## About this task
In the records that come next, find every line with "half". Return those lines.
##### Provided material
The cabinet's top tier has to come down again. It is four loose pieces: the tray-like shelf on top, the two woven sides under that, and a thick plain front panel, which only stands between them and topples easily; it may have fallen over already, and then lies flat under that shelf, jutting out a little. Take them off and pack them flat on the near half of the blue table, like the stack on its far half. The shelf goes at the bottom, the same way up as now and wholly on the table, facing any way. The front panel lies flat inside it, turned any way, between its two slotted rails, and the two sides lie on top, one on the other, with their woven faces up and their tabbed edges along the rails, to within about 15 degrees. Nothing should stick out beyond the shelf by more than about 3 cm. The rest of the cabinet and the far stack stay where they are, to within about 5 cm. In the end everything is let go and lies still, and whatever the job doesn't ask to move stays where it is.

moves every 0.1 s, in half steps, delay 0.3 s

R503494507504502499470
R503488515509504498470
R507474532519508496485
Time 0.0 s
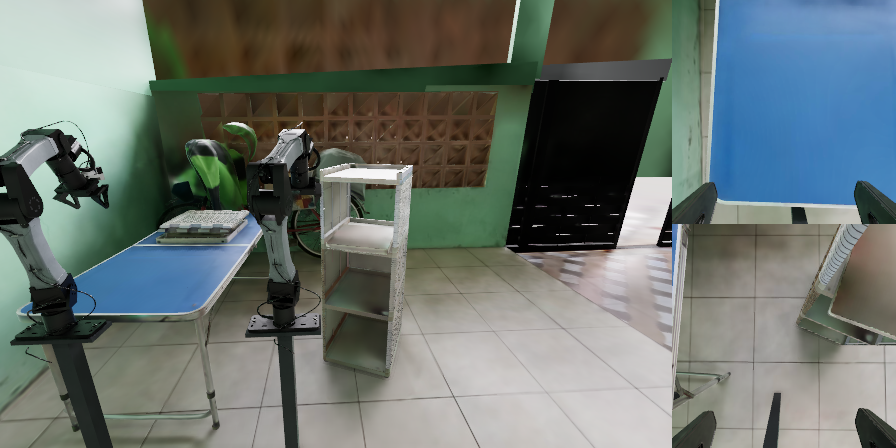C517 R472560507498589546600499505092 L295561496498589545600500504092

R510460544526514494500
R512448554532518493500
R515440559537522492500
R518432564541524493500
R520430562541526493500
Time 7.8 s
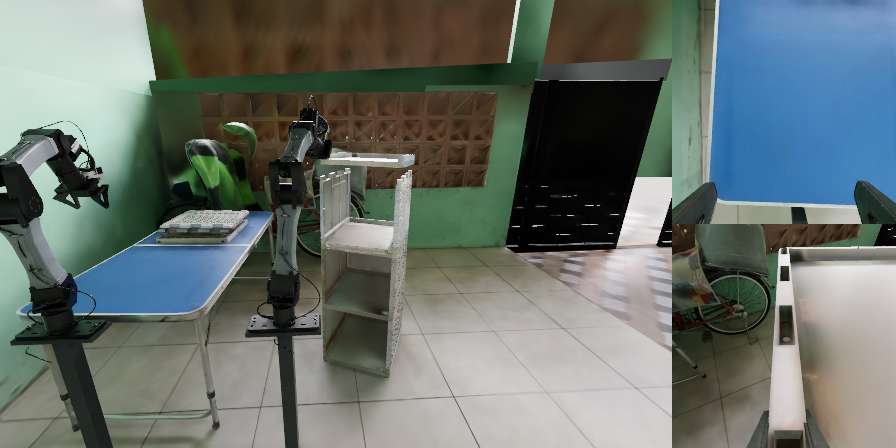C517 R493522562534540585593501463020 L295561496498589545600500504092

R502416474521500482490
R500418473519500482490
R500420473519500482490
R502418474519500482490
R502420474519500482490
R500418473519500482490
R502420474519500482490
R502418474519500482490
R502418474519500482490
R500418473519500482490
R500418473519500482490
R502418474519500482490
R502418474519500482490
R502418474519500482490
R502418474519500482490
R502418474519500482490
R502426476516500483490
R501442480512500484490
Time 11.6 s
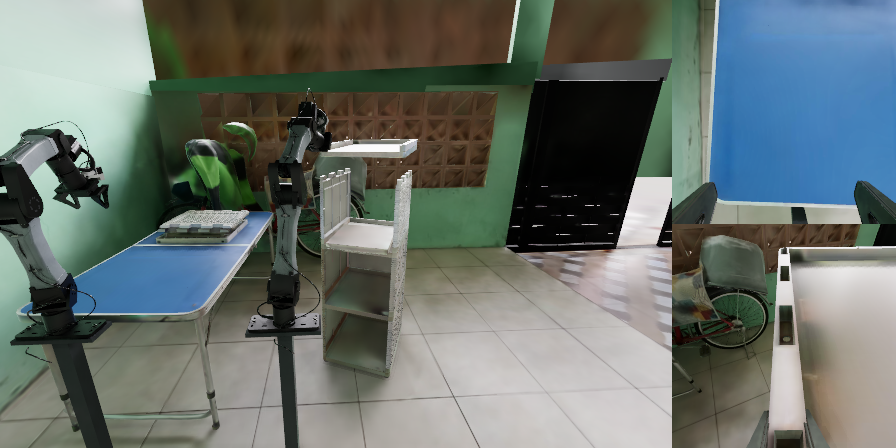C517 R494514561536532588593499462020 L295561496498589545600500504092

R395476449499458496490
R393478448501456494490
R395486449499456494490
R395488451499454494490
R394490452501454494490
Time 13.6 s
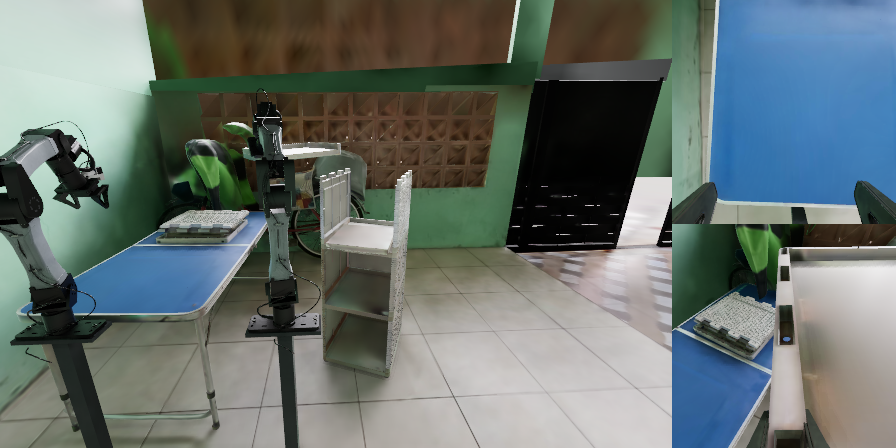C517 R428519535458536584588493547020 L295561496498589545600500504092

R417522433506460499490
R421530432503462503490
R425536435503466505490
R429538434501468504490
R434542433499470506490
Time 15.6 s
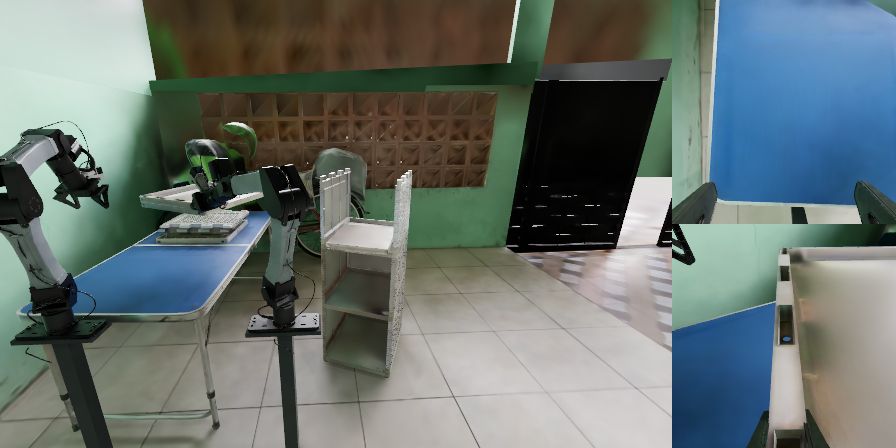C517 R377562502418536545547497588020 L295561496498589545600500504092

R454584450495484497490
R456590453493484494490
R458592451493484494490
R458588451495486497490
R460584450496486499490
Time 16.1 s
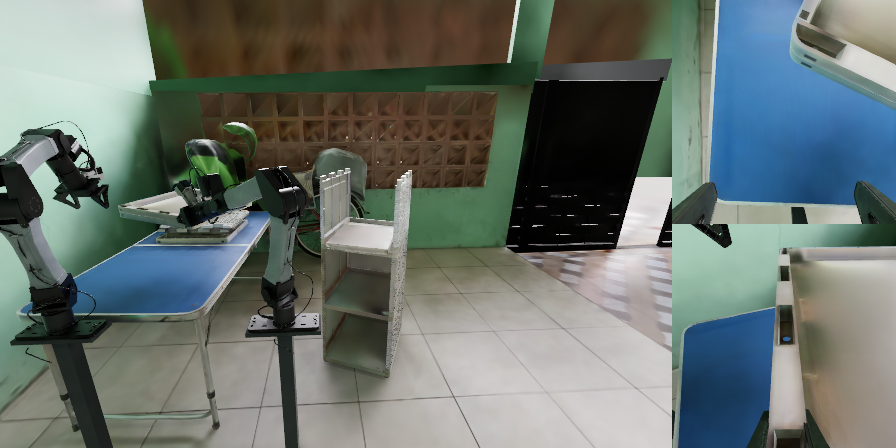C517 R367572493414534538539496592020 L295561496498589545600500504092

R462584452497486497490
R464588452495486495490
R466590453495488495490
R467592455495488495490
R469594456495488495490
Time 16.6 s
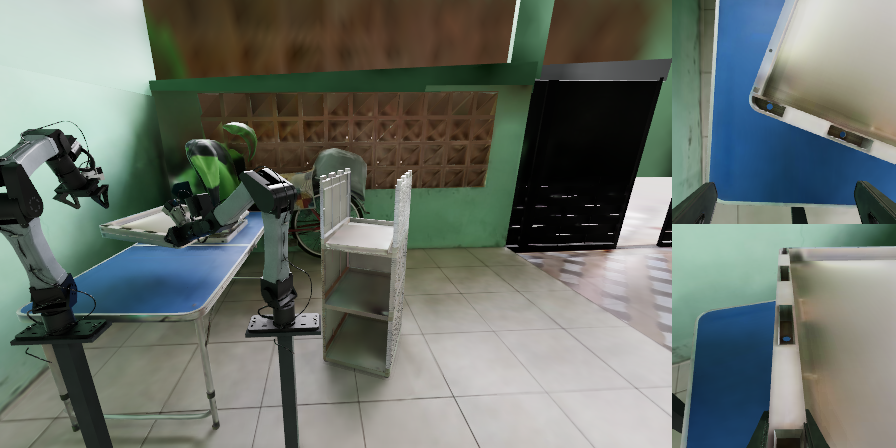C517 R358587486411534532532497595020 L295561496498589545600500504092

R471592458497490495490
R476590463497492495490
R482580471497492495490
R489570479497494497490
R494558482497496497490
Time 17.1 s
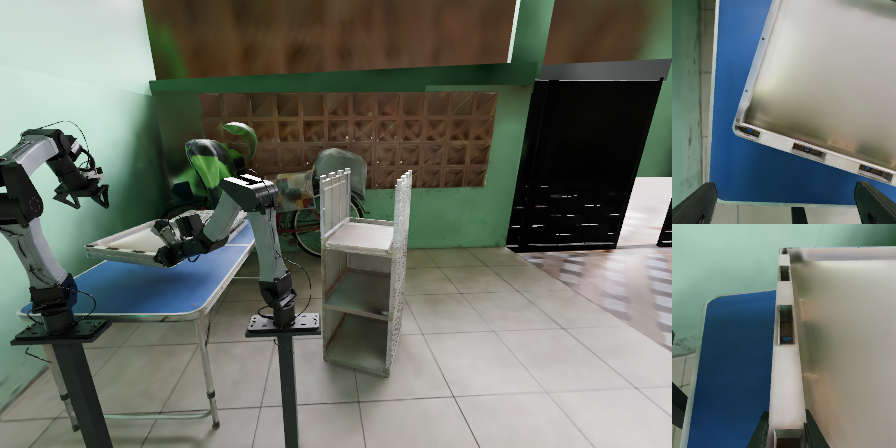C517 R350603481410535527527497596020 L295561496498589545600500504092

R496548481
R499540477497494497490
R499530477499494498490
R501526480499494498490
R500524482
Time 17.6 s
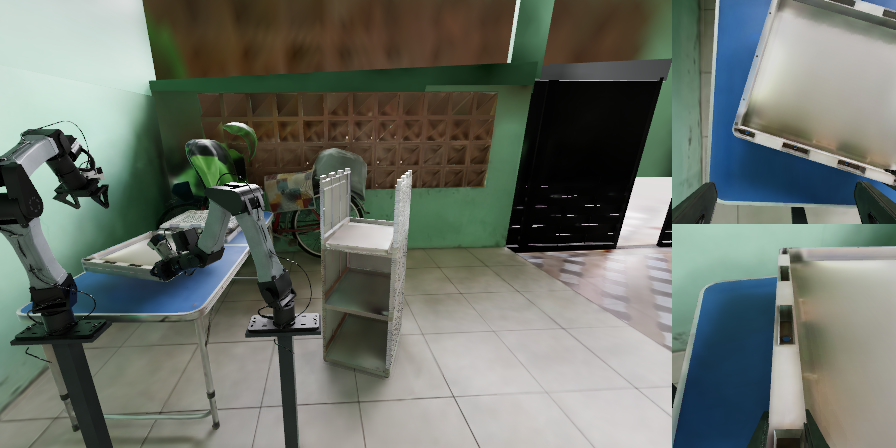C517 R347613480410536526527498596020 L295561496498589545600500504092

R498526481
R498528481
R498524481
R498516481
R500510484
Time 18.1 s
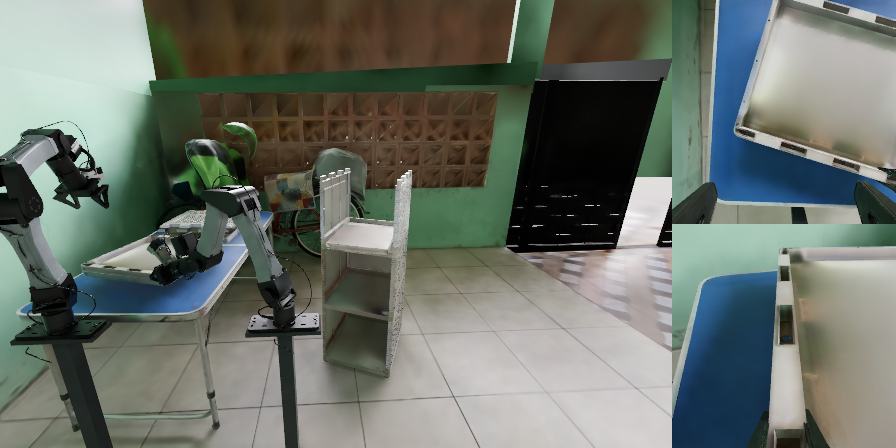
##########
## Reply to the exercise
The cabinet's top tier has to come down again. It is four loose pieces: the tray-like shelf on top, the two woven sides under that, and a thick plain front panel, which only stands between them and topples easily; it may have fallen over already, and then lies flat under that shelf, jutting out a little. Take them off and pack them flat on the near half of the blue table, like the stack on its far half. The shelf goes at the bottom, the same way up as now and wholly on the table, facing any way. The front panel lies flat inside it, turned any way, between its two slotted rails, and the two sides lie on top, one on the other, with their woven faces up and their tabbed edges along the rails, to within about 15 degrees. Nothing should stick out beyond the shelf by more than about 3 cm. The rest of the cabinet and the far stack stay where they are, to within about 5 cm. In the end everything is let go and lies still, and whatever the job doesn't ask to move stays where it is.
moves every 0.1 s, in half steps, delay 0.3 s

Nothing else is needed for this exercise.